Ad esasperare questa morbosa attenzione dei nostri intellettuali verso il macabro americano concorre persino il proibizionismo, considerato spesso alla stregua di una crociata inutile e destinata al fallimento. Secondo Borgese, che visse le ultime fasi del fenomeno,
è discorso comune che il proibizionismo è pure una specie di guerra civile: non dichiarata, non guerreggiata, - torpida, occulta – ma quasi ugualmente devastatrice. Quasi peggio, dicono i più corrivi agli estremi, perché non se ne vede la fine.62
Il proibizionismo, dunque, come «guerra civile», come battaglia morale senza eguali nella storia dell’Occidente moderno, che si risolse in un fallimento completo: i traffici illegali fiorirono in ogni dove e le organizzazioni criminali divennero più potenti che mai, ora che disponevano di denari, coperture politiche e arsenali bellici di prim’ordine.

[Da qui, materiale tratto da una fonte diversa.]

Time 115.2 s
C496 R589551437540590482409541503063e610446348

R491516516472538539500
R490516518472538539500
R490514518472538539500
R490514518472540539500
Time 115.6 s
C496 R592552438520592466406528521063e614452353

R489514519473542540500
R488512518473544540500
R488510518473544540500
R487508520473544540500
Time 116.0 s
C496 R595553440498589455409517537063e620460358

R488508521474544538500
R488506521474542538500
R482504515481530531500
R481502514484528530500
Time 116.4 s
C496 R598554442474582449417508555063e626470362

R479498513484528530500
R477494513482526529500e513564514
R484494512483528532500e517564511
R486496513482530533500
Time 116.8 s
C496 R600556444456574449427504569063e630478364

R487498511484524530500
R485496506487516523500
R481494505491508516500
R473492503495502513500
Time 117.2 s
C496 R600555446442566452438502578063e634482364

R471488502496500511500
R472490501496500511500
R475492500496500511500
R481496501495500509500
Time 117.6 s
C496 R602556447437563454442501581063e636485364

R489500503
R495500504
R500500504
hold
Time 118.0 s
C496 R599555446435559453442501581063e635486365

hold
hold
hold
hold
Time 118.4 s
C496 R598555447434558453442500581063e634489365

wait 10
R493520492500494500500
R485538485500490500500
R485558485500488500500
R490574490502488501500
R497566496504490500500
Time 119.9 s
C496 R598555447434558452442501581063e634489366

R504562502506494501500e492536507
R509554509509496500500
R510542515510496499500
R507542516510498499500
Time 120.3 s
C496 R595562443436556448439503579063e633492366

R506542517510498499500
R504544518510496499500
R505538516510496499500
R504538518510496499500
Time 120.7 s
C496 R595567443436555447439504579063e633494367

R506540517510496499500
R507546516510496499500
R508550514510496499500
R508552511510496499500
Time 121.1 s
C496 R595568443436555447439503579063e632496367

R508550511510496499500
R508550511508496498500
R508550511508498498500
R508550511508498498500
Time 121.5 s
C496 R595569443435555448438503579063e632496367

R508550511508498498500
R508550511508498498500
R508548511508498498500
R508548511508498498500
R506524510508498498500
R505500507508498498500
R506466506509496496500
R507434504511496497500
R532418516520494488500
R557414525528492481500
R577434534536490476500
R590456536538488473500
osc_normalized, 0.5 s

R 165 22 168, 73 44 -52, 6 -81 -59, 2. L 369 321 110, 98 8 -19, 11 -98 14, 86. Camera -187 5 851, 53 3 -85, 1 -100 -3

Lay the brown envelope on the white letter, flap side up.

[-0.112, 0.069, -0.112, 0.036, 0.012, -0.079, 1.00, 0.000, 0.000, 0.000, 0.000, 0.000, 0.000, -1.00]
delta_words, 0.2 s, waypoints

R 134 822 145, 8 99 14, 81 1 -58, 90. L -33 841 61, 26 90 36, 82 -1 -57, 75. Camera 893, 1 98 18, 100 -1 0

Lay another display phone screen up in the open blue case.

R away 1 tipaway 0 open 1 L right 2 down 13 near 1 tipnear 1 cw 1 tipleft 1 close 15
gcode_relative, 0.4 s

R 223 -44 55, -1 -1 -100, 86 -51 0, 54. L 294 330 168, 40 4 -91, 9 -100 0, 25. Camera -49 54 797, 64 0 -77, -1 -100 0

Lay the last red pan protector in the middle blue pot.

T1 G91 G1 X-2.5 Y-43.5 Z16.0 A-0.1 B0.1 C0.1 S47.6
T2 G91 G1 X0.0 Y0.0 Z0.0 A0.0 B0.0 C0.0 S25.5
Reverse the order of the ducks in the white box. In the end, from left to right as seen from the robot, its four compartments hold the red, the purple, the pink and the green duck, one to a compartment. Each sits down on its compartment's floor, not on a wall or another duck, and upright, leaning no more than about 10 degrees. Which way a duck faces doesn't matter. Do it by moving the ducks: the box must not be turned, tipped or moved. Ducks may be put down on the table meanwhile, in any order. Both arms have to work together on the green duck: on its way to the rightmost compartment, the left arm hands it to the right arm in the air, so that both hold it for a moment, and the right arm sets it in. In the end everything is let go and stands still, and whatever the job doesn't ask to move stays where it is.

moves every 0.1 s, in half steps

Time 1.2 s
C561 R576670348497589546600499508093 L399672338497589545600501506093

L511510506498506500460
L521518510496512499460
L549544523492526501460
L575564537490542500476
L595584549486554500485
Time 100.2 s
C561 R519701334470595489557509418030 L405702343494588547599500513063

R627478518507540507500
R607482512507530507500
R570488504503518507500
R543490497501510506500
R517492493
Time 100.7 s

La violenza, dunque, viene percepita come leitmotiv della cultura americana. I nostri intellettuali si sentono attratti da questa ossessiva tendenza alla brutalità e dal rapporto complicato con la morte; proprio per questo, tutti dedicano un numero considerevole di pagine al richiamo di episodi crudi, dai linciaggi alla cronaca nera; tutti elementi considerati «caratteristici» dell’America.